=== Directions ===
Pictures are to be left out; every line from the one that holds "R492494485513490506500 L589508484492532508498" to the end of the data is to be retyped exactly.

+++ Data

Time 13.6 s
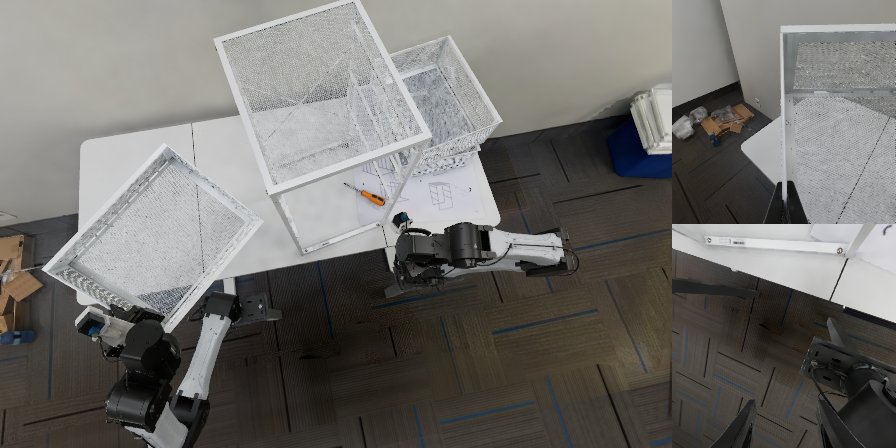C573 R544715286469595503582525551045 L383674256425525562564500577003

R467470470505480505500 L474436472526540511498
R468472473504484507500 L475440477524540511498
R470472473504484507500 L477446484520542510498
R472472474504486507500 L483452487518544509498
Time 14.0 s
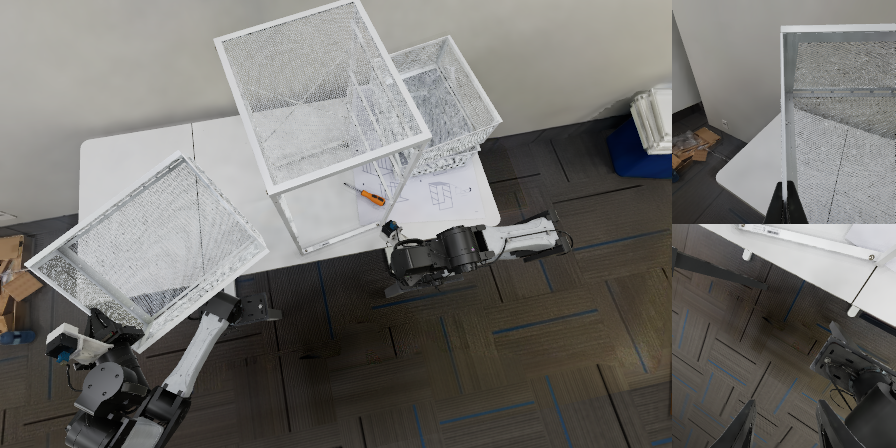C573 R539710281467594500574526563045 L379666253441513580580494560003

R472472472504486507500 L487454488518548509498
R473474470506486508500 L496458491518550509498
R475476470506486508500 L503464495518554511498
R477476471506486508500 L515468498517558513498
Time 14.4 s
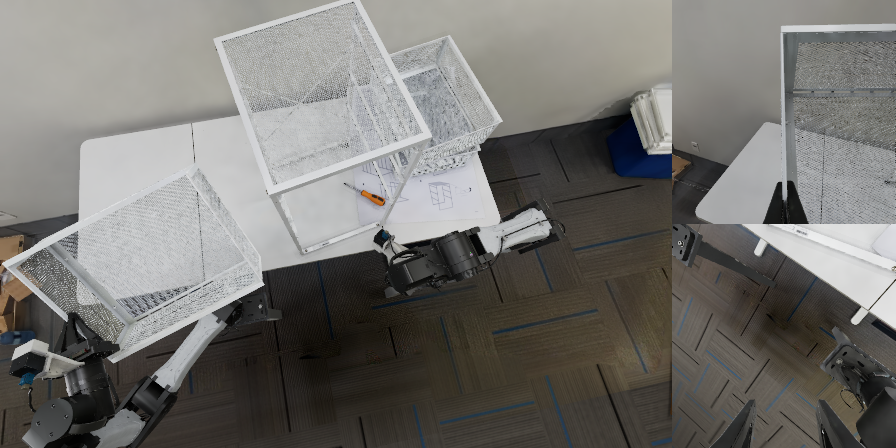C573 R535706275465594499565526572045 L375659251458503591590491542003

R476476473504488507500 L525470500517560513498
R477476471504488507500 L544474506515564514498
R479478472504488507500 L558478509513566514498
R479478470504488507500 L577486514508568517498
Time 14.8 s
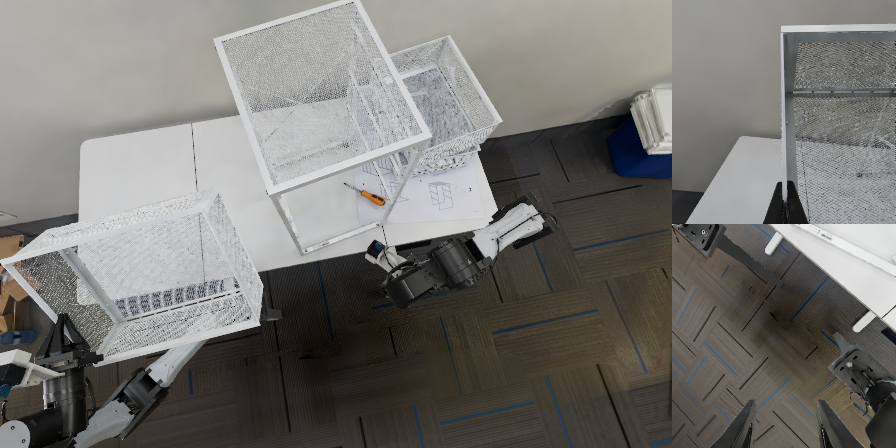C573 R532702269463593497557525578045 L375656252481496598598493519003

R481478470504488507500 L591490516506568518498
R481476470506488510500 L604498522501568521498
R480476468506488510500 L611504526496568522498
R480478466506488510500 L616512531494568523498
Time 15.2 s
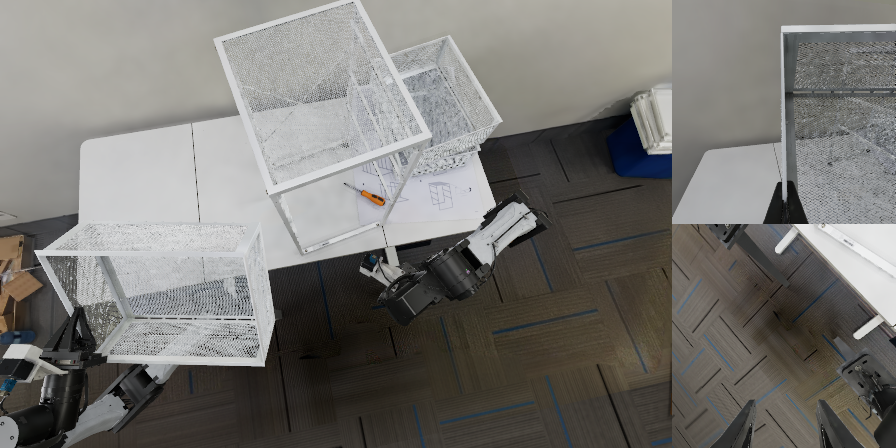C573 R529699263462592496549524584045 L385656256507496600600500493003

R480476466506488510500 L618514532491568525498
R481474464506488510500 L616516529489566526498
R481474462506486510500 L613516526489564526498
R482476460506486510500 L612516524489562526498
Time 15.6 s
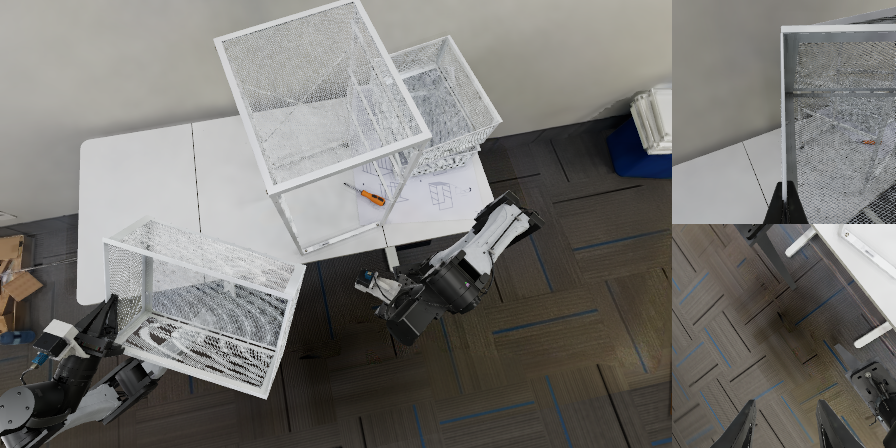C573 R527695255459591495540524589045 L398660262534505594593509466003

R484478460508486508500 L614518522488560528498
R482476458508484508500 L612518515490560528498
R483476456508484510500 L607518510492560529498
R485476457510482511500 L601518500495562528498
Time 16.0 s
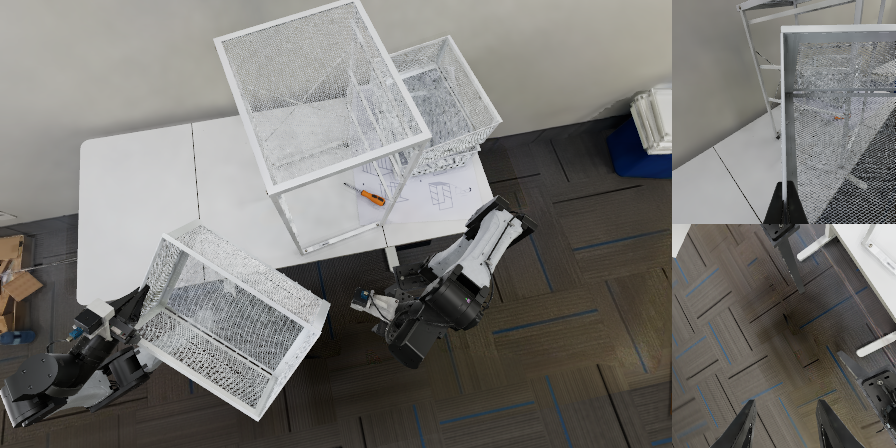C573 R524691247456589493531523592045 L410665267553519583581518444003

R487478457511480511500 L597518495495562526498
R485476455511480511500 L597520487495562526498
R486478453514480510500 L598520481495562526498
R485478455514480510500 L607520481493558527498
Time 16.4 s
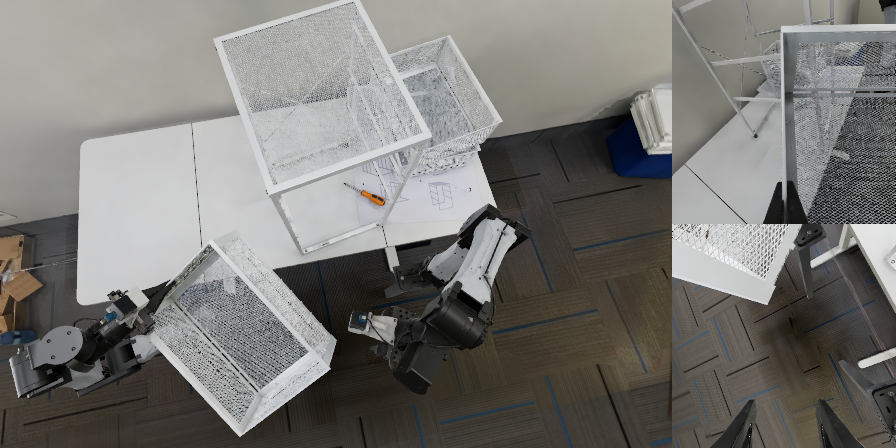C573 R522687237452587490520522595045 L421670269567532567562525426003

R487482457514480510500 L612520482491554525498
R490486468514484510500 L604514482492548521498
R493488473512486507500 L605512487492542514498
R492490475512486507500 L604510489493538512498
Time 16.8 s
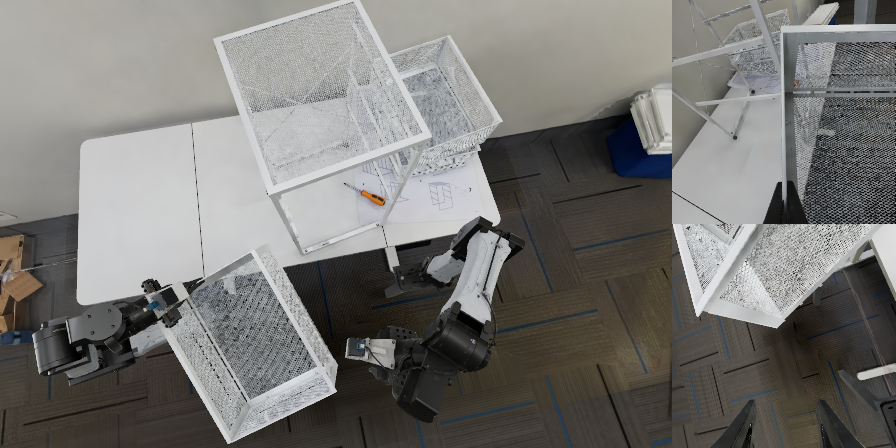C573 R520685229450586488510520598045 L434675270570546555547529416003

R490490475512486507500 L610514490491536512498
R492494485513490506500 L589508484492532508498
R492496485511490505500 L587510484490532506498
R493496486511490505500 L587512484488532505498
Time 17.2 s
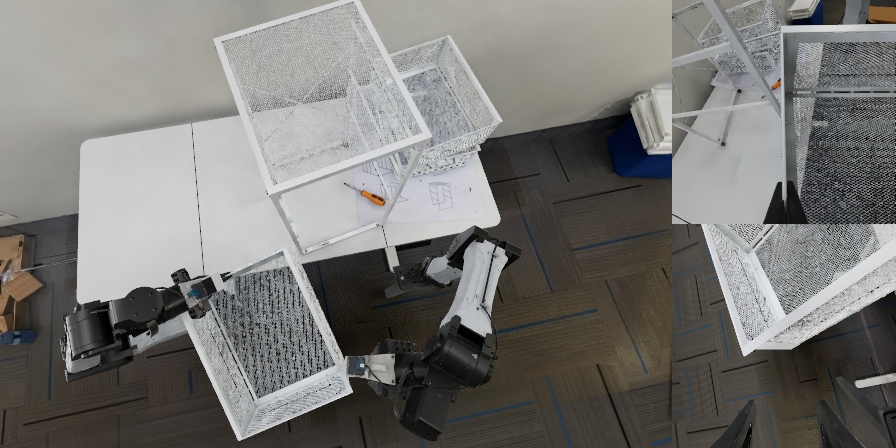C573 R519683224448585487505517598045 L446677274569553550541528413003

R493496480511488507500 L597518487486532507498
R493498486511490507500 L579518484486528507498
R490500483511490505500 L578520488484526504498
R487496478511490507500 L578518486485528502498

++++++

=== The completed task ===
R492494485513490506500 L589508484492532508498
R492496485511490505500 L587510484490532506498
R493496486511490505500 L587512484488532505498
Time 17.2 s
C573 R519683224448585487505517598045 L446677274569553550541528413003

R493496480511488507500 L597518487486532507498
R493498486511490507500 L579518484486528507498
R490500483511490505500 L578520488484526504498
R487496478511490507500 L578518486485528502498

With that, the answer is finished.